XXX This patch blithely assumes that we're on Windows 10+ without any
version checking.

XXX For experimentation only.
---
 configure                             |  6 +++
 configure.ac                          |  1 +
 src/bin/pg_test_fsync/pg_test_fsync.c |  2 +-
 src/include/port/win32ntdll.h         |  8 ++++
 src/port/fdatasync.c                  | 53 +++++++++++++++++++++++++++
 src/port/win32ntdll.c                 |  6 ++-
 src/tools/msvc/Mkvcbuild.pm           |  3 +-
 7 files changed, 76 insertions(+), 3 deletions(-)

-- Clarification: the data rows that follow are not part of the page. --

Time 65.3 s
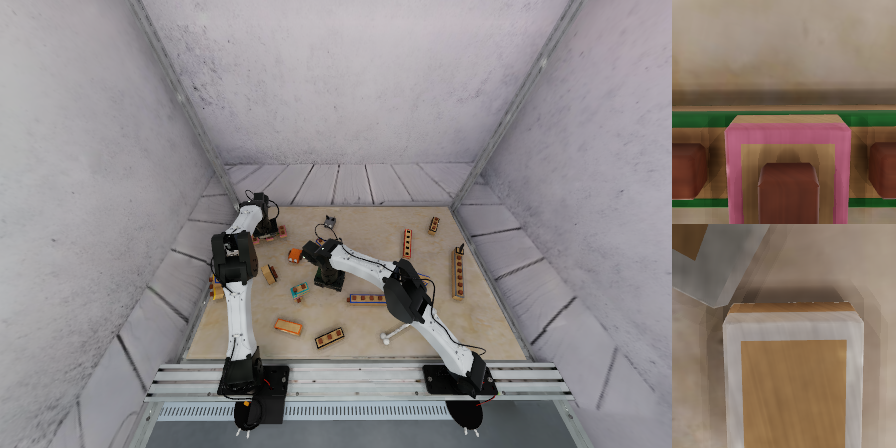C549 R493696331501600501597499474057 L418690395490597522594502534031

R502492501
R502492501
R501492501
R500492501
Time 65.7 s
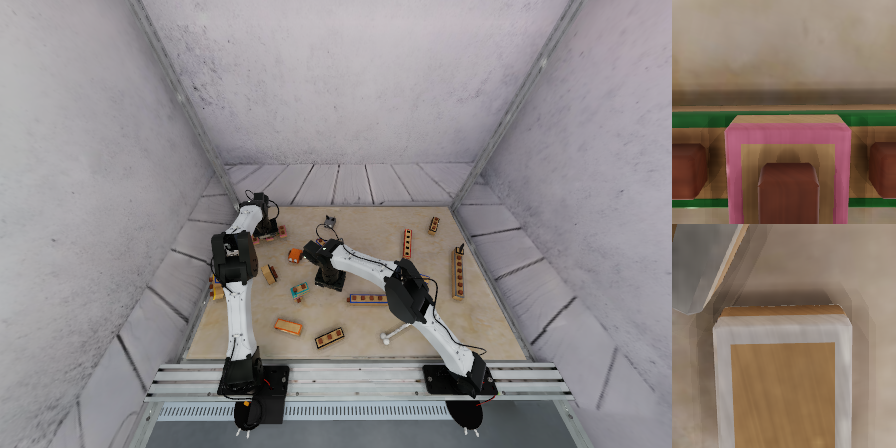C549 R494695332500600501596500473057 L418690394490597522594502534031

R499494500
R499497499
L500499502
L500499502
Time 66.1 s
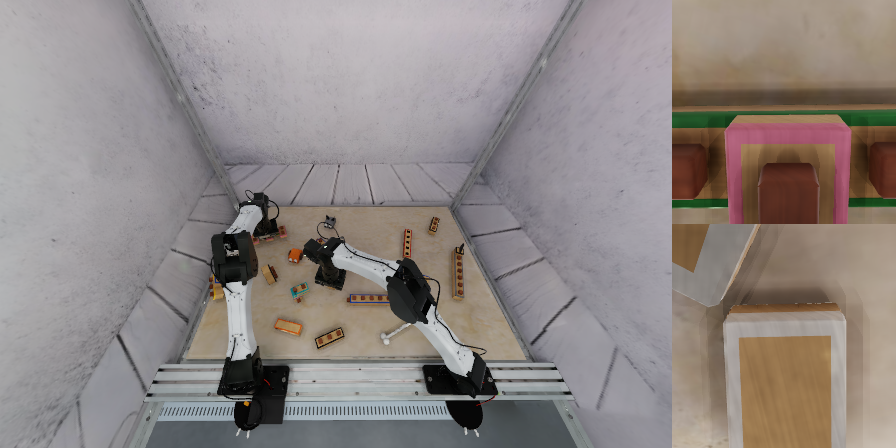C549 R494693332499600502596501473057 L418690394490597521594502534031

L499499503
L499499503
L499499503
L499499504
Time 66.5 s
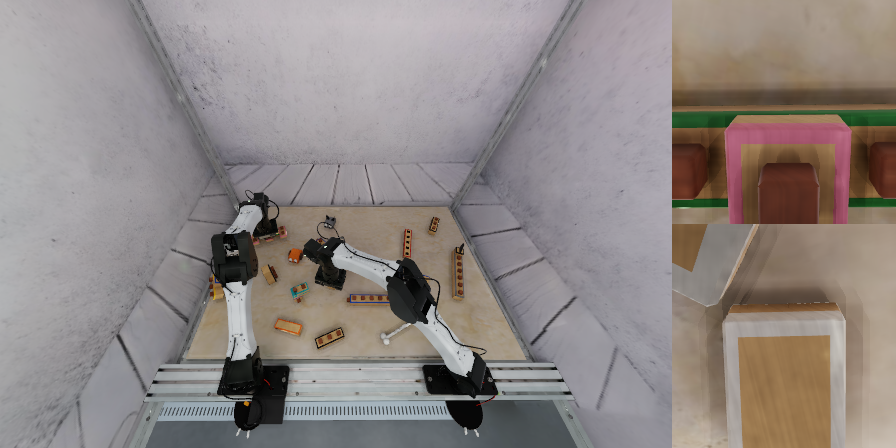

 create mode 100644 src/port/fdatasync.c

diff --git a/configure b/configure
index 3b19105328..1a06e7e73e 100755
--- a/configure
+++ b/configure
@@ -16708,6 +16708,12 @@ fi
  ;;
 esac
 
+  case " $LIBOBJS " in
+  *" fdatasync.$ac_objext "* ) ;;
+  *) LIBOBJS="$LIBOBJS fdatasync.$ac_objext"
+ ;;
+esac
+
   case " $LIBOBJS " in
   *" kill.$ac_objext "* ) ;;
   *) LIBOBJS="$LIBOBJS kill.$ac_objext"
diff --git a/configure.ac b/configure.ac
index e77d4dcf2d..aaa0d01a7b 100644
--- a/configure.ac
+++ b/configure.ac
@@ -1927,6 +1927,7 @@ if test "$PORTNAME" = "win32"; then
   AC_CHECK_FUNCS(_configthreadlocale)
   AC_REPLACE_FUNCS(gettimeofday)
   AC_LIBOBJ(dirmod)
+  AC_LIBOBJ(fdatasync)
   AC_LIBOBJ(kill)
   AC_LIBOBJ(open)
   AC_LIBOBJ(system)
diff --git a/src/bin/pg_test_fsync/pg_test_fsync.c b/src/bin/pg_test_fsync/pg_test_fsync.c
index 1be017fcd5..580b960e66 100644
--- a/src/bin/pg_test_fsync/pg_test_fsync.c
+++ b/src/bin/pg_test_fsync/pg_test_fsync.c
@@ -371,7 +371,7 @@ test_sync(int writes_per_op)
 	printf(LABEL_FORMAT, "fdatasync");
 	fflush(stdout);
 
-#ifdef HAVE_FDATASYNC
+#if defined(HAVE_FDATASYNC) || defined(WIN32)
 	if ((tmpfile = open(filename, O_RDWR | PG_BINARY, 0)) == -1)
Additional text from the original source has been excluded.